Telefon, birbirinden uzak yerlerde
bulunan kişiler ve düzenekler arasında bilgi alışverişini sağlayan
elektrikli ses alıp verme aygıtıdır. Telefonun
çalışmasında ana ilke ağızdan çıkan ses dalgalarının önce elektrik
sinyallerine çevrilmesi, bu sinyallerin çeşitli gönderme yöntemleriyle
uzağa iletilmesinden sonra, bu defa elektrik sinyallerinin yeniden
kulakla duyulabilecek ses dalgalarına çevrilmesidir.
Önce kentlerde kurulan telefon şebekeleri daha sonra kentlerarası,
uluslararası düzenekler durumuna dönüşmüş ve uydular aracılığıyla
dünyanın her köşesinin birbiriyle iletişimi sağlanmıştır.
Sözcüğün Kökeni
Telefon sözcüğü Eski Yunanca Telos “Uzak” ve Phone “Ses” sözcüklerinin
birleşmesinden oluşmuştur. Dilimize Fransızca telephone’den
geçmiştir.Dilci Nurullah Ataç telefon sözcüğüne Türkçe karşılık olarak
Uzak konuşur sözcüğünü türetmiştir.
Teknoloji
Telefon ilk olarak telgraf sistemine benzer iki bağlantı üzerinden
konuşulacak şekilde kullanılmaya başlanmıştır. Çoğu defa bir bağlantı
demir tel, diğer bağlantı ise toprak olduğu için yitimler fazla ve
sesler karışık olarak işitiliyordu. Bakır alaşımlarının gelişmesiyle tel
sayısı arttırıldı. Konuşma sayıları arttıkça bağlantılar yetişmemeye
başladı. 1886 yılında tek devreden değişik frekanslarla ses gönderen bir
aygıt (multiplex) devresi yapıldı. Uzun hatlara konulan yükselticilerle
kayıplar giderildi.
Telefonda büyük adım, operatör kullanmaksızın yapılan otomatik
konuşmalardır. 1891 yılında geliştirilen Strowger otomatik arayıcıyla
araya operatör girmeden aboneler birbirine bağlanabilmiştir. Bu düzenek
1920 yılında Bell düzeneği olarak geliştirilmiştir. 18 Ekim 1892'de
Chicago ve New York arasında ilk uzun telefon hattı açıldı. 1948
yılından sonra ise transistörün sahneye çıkmasıyla elektromanyetik röle
sistemler yerini, elektronik devrelere bırakmıştır. Elektronik arayıcı
sistem ilk olarak 1965 yılında ABD'de servise konulmuştur.

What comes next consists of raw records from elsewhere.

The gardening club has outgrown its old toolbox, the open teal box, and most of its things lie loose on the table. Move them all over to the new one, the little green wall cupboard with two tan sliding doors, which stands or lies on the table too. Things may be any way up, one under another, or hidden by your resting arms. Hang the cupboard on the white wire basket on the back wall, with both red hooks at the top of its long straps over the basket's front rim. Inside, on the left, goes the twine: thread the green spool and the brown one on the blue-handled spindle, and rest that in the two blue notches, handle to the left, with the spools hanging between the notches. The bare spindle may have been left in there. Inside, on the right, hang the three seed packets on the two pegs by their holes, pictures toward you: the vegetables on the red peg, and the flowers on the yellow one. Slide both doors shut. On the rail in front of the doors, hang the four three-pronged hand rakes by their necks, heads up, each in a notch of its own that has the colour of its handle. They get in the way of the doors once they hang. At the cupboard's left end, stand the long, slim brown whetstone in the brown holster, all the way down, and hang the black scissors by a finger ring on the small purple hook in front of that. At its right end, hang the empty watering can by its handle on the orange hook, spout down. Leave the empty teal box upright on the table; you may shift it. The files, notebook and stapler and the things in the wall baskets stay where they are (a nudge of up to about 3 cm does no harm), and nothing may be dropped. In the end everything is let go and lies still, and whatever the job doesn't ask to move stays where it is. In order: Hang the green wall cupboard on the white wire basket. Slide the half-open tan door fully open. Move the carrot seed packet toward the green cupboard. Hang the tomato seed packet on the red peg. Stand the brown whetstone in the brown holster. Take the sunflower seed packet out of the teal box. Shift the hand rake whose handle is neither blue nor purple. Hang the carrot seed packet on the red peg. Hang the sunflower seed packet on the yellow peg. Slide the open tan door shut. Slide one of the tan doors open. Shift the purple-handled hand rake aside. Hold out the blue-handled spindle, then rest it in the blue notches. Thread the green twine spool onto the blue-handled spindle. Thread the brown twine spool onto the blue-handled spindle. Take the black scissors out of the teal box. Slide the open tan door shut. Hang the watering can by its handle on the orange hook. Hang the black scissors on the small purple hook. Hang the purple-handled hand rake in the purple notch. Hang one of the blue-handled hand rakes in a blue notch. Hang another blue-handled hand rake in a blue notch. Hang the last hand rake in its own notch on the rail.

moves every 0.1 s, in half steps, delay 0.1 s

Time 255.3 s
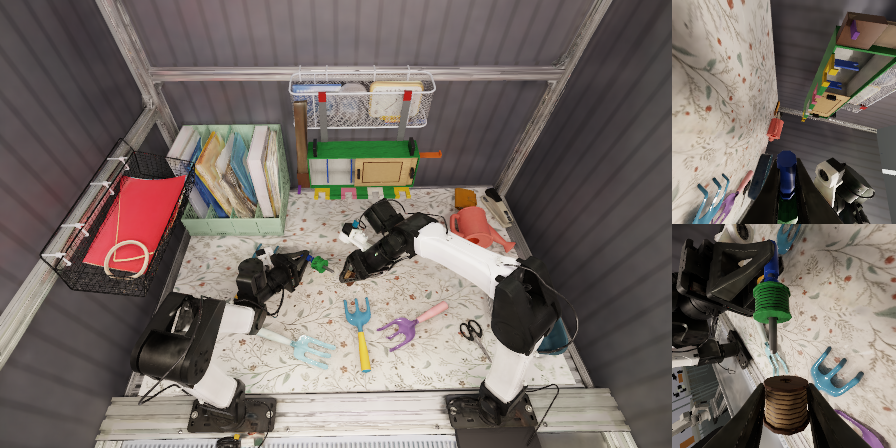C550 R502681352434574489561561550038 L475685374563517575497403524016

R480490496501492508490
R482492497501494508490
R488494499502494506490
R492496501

Telefonda atılan diğer büyük adım da, uzak mesafe konuşmalarında yüksek
frekanslı radyo yayınlarından yararlanılmasıdır. 150-300 km aralıklarla
yer alan röle istasyonları konuşmaları koaks kablolardan ve havadan
elektromanyetik yayın şeklinde iletmektedir. Frekans yükseldikçe tek
bağlantı üzerinden konuşma kanal sayısı da yükselmektedir. Böyle bir
sistemle iki röle istasyonu arasında aynı anda 3600 konuşma yapmak
olasıdır.
Bu gelişmeyi uydular aracılığıyla yapılan konuşmalar izlemiştir.

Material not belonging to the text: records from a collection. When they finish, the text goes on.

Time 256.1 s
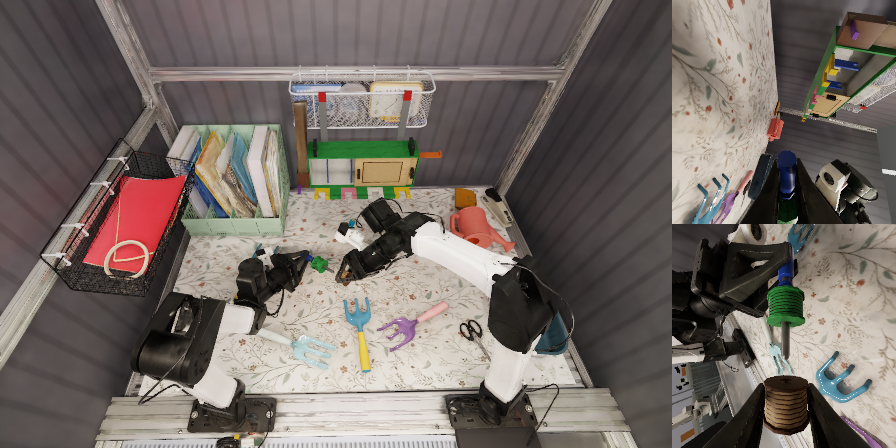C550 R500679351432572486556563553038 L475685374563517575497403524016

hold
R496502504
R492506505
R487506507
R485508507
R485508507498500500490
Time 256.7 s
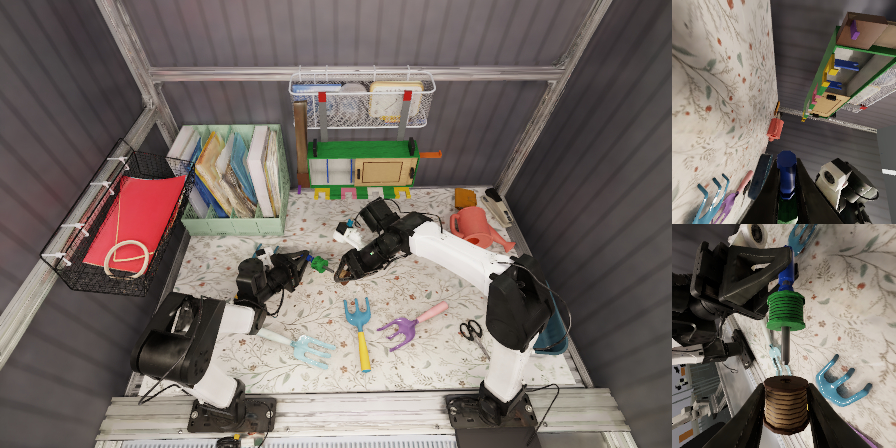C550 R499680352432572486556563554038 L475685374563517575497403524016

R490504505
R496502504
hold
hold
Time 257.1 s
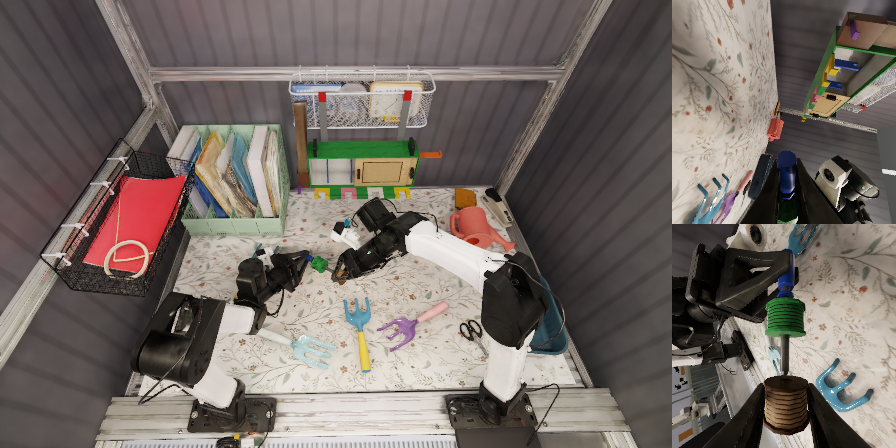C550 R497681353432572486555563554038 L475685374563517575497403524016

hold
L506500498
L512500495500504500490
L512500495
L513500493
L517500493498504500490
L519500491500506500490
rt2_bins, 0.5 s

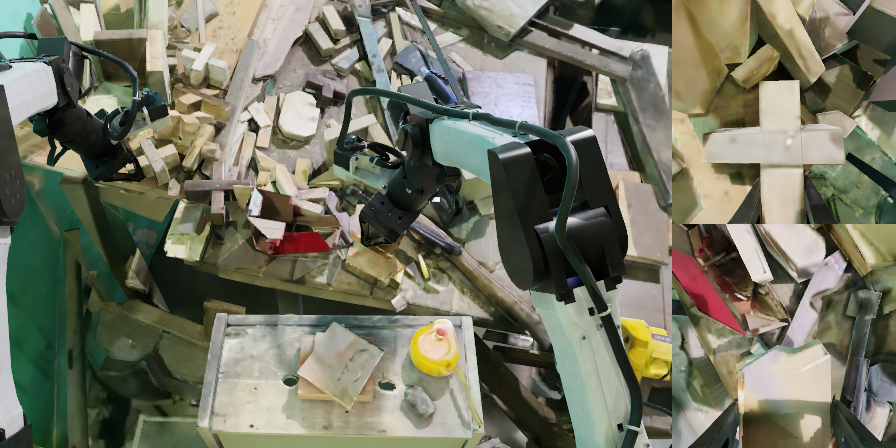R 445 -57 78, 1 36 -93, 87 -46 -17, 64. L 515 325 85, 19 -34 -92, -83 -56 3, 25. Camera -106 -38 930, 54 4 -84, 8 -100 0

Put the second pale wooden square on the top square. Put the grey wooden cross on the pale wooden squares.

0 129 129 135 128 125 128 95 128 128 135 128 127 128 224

Anakaralar arası telefon konuşmaları 1915 yılında başlamıştır. İlk
konuşma Paris'le ABD'de Arlington arasında yapılmıştır. Anakaralar arası
telefon konuşmalarında güçlü radyo alıcı vericileri kullanılıyordu.

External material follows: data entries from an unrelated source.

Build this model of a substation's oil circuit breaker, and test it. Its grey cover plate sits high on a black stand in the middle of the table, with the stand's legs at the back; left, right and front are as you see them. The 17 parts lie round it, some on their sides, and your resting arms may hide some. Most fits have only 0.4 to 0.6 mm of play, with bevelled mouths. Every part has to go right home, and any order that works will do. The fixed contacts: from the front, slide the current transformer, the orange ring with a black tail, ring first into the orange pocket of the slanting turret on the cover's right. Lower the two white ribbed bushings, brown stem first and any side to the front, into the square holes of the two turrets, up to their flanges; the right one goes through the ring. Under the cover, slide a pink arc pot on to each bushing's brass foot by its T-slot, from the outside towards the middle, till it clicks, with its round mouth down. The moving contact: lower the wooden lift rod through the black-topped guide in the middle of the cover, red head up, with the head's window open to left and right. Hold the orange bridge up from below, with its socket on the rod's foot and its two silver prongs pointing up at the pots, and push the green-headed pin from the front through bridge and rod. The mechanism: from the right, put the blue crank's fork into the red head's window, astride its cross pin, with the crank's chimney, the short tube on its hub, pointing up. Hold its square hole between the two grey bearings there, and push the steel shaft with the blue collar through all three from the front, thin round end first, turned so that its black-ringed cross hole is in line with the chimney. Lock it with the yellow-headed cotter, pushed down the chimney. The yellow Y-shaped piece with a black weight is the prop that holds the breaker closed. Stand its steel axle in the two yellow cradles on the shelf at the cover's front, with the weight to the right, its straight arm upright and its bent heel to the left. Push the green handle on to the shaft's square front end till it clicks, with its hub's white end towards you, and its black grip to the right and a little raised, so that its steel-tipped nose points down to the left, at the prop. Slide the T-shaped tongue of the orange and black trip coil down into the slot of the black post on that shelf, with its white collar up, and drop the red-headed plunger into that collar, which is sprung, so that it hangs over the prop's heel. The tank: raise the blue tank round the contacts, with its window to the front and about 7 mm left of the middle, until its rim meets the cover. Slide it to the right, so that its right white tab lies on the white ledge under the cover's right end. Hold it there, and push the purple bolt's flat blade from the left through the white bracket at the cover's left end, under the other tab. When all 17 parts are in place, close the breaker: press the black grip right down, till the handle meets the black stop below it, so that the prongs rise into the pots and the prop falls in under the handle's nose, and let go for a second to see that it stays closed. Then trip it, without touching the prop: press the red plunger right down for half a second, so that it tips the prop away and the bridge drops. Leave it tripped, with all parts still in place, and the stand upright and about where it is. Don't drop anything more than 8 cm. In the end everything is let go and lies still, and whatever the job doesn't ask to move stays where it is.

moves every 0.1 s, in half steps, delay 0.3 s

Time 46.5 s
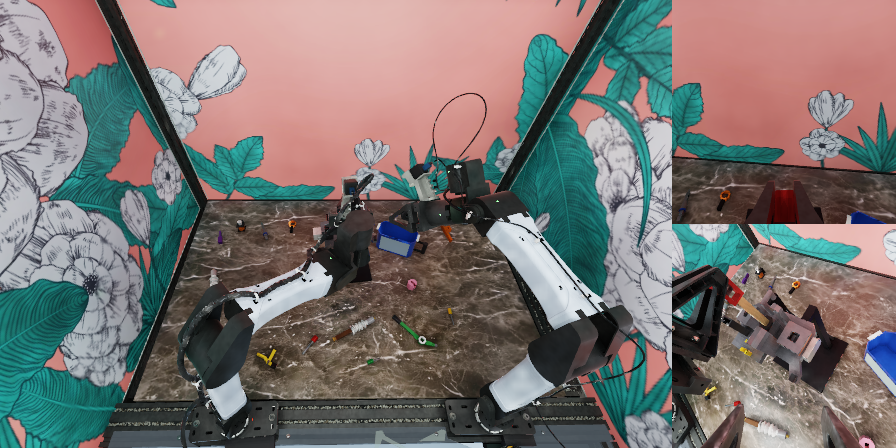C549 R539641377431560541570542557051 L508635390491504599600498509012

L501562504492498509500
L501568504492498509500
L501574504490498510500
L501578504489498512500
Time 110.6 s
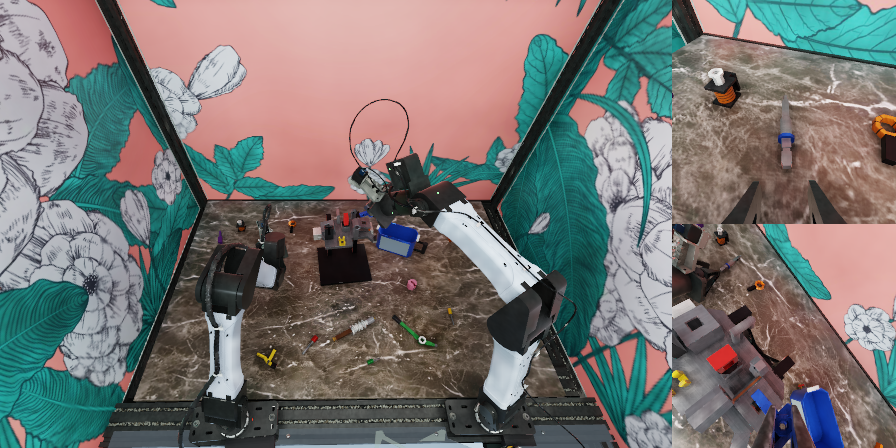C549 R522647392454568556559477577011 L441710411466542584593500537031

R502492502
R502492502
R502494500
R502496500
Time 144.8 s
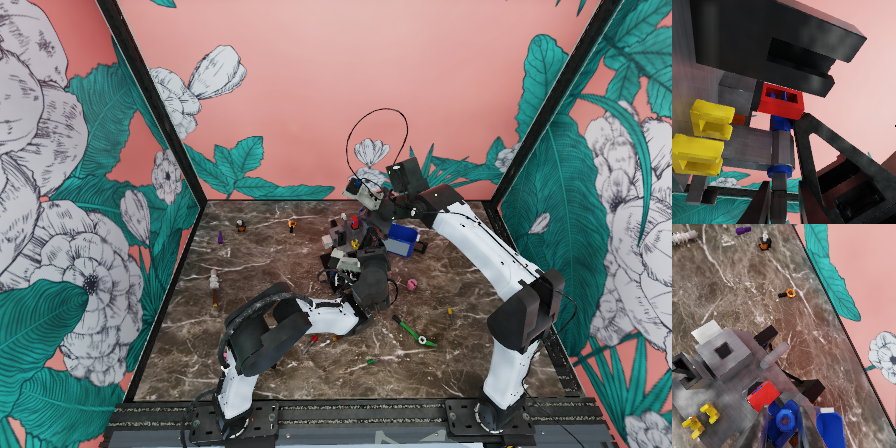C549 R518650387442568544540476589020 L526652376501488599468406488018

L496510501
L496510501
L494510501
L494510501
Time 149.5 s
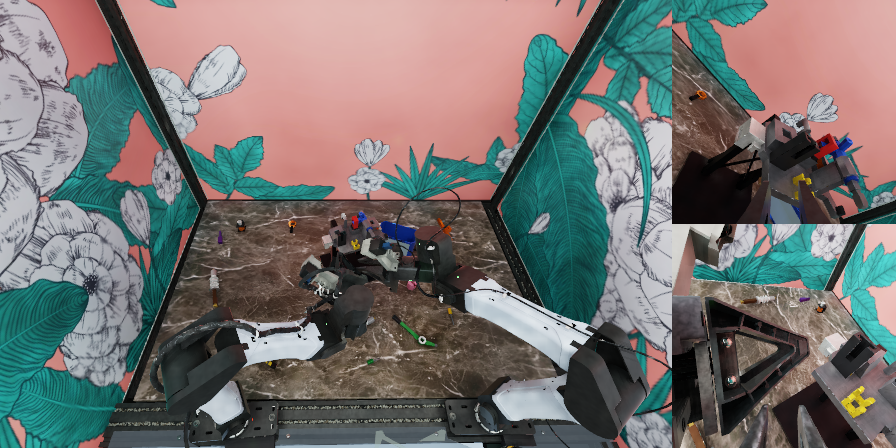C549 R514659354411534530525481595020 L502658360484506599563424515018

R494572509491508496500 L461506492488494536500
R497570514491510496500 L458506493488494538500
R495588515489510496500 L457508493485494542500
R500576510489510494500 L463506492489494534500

İyonosferin etkisi konuşmaları zorlaştırdığı için sualtı kabloları
kullanılmaya başlandı. İlk sualtı kablosuyla telefon görüşmeleri 1950
yılında Florida ile Havana arasında 185 km'lik uzaklıkta yapıldı. Sonuç
doyurucu olduğu için 1956 yılında New York ile Londra arasına aynı
düzenek kuruldu.
Uydu aracılığıyla anakaralar arası ilk telefon konuşmaları 1960 yılında
başladı. Echo 1 isimli uyduyla ABD'nin doğu yakası ile batı yakası
arasında telefon bağlantısı sağlanınca bunu Telstar I, Telstar 2 ve
diğer uydular izledi. Bugün uyduların devreye girmesiyle gemi ya da
uçaklarla otomatik telefon konuşması yapılabilmektedir. 1985 yılında
uzay mekiği Discovery'nin yörüngeye koyduğu uydulardan biri aynı anda
20.000 konuşma yapabilmeye olanak verecek sığadadır.